Spaceport Camden originally applied for a license to launch medium-large rockets across Cumberland and Little Cumberland Islands but later changed its application to small rockets.

“The new, small rocket application states that 20% of rockets launched from Spaceport Camden are expected to fail. This is a dramatic increase over the 2.5% to 6% failure rate disclosed to the public,” Warnock said. “Given the changes in the proposed project review processes as well as concerns raised by the (National Park Service), I request that the FAA not rush to finalize the (environmental impact statement) and carefully and thoroughly evaluate the effects of this project on the local environment.”

Spaceport Camden is seeking a license to launch up to a dozen small rockets a year and perform a dozen static fire engine tests and dress rehearsals.
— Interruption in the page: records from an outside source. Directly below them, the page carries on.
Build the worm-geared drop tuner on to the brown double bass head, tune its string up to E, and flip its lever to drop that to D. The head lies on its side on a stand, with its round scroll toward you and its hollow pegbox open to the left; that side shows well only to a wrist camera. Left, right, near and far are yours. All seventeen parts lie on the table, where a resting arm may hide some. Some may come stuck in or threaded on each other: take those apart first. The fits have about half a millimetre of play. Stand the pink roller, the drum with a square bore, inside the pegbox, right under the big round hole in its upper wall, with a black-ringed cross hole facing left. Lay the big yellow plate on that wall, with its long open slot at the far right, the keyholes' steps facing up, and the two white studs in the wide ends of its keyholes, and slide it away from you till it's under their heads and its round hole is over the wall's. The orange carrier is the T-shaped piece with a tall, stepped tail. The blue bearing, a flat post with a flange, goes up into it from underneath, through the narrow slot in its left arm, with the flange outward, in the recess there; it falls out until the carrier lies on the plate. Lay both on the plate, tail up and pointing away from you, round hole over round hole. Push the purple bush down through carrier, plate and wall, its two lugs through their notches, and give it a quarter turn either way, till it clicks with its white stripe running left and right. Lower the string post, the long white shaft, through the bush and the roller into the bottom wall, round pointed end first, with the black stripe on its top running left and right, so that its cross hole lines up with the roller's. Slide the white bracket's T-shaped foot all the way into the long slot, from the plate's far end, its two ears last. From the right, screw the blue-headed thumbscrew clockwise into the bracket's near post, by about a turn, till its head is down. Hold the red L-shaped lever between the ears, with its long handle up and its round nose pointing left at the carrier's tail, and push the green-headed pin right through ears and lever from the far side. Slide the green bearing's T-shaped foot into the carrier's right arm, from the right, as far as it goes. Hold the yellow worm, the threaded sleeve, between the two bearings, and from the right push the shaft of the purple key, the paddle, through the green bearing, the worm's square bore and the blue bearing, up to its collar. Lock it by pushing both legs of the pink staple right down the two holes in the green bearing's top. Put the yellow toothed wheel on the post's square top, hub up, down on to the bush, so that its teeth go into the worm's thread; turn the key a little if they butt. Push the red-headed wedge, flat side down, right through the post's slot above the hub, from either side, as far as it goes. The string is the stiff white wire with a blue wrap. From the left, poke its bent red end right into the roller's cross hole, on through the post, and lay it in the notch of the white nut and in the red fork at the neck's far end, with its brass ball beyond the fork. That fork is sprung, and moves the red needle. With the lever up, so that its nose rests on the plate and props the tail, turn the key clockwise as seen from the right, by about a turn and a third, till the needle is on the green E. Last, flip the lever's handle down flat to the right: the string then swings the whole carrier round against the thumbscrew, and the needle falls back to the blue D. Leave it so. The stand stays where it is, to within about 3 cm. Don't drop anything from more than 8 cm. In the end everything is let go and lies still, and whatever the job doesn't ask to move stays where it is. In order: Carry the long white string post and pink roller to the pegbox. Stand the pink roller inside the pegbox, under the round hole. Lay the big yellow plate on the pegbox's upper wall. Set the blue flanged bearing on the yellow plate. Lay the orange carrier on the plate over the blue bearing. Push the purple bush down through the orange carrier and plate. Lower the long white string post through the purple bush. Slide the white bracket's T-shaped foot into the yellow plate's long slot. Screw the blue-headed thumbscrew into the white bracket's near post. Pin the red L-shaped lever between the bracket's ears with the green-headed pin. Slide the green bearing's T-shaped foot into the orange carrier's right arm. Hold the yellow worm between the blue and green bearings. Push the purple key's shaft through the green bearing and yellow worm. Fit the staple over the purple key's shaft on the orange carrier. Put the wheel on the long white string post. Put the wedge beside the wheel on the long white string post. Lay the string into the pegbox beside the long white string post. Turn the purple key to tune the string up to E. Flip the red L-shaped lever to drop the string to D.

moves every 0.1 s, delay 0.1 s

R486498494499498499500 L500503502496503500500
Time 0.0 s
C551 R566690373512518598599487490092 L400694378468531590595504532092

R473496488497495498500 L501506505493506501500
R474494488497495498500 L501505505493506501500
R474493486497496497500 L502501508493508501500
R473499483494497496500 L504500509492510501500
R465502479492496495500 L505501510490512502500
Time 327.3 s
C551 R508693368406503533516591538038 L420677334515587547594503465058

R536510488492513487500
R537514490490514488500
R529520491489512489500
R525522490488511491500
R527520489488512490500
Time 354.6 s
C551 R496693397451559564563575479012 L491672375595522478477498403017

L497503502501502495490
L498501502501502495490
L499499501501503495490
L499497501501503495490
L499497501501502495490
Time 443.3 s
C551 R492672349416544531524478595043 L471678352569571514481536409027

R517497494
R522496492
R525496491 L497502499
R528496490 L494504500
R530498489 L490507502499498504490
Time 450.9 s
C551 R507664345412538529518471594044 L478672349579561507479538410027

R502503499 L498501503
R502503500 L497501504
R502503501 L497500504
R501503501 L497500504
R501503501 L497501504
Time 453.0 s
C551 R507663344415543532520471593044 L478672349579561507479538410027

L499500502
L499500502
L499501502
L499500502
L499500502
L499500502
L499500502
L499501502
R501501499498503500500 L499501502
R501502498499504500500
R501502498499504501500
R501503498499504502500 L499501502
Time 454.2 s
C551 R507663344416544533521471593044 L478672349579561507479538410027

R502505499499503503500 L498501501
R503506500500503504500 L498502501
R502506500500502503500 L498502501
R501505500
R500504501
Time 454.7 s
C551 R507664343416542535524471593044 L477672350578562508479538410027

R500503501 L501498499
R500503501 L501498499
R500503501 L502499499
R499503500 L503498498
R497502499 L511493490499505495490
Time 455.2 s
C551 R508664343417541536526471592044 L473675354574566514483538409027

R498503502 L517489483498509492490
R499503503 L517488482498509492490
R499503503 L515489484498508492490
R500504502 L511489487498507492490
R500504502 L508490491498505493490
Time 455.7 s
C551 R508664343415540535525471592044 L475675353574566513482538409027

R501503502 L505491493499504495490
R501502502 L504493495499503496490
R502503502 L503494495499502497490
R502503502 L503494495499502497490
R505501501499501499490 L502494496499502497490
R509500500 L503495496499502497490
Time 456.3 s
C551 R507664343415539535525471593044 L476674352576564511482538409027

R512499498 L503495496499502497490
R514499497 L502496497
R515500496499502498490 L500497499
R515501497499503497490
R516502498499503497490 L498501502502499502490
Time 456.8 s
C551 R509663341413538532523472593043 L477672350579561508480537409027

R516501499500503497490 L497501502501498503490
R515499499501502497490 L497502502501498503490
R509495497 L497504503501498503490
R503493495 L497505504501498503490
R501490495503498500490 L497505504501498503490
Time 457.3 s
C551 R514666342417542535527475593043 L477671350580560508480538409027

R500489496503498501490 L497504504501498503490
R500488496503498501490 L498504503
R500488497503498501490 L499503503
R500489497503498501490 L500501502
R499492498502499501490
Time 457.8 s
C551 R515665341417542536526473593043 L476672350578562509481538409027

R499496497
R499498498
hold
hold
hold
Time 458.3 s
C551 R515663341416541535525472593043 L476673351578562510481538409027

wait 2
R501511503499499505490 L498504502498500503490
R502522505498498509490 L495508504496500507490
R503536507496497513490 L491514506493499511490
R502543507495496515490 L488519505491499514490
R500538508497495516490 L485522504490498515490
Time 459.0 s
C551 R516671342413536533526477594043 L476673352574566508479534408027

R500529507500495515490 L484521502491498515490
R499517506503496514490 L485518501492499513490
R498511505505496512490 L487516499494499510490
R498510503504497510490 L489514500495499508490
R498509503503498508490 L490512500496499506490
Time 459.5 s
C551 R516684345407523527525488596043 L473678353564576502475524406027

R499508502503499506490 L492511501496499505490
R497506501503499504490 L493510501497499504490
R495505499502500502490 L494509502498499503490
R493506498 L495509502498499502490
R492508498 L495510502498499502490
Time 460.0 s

The National Park Service (NPS) wrote in a December letter to the FAA that county officials needed to provide additional information so it can determine the potential effect of the rocket launches. The NPS said noise from daily operations and launches could tarnish the “solitude quality” of the Cumberland Island National Seashore. It has a total of 9,886 acres of wilderness and 10,500 of potential wilderness designated by Congress. Attorneys at the Southern Environmental Law Center also said they found holes in the process. 

Spaceport Camden did not respond Tuesday to a request for comment.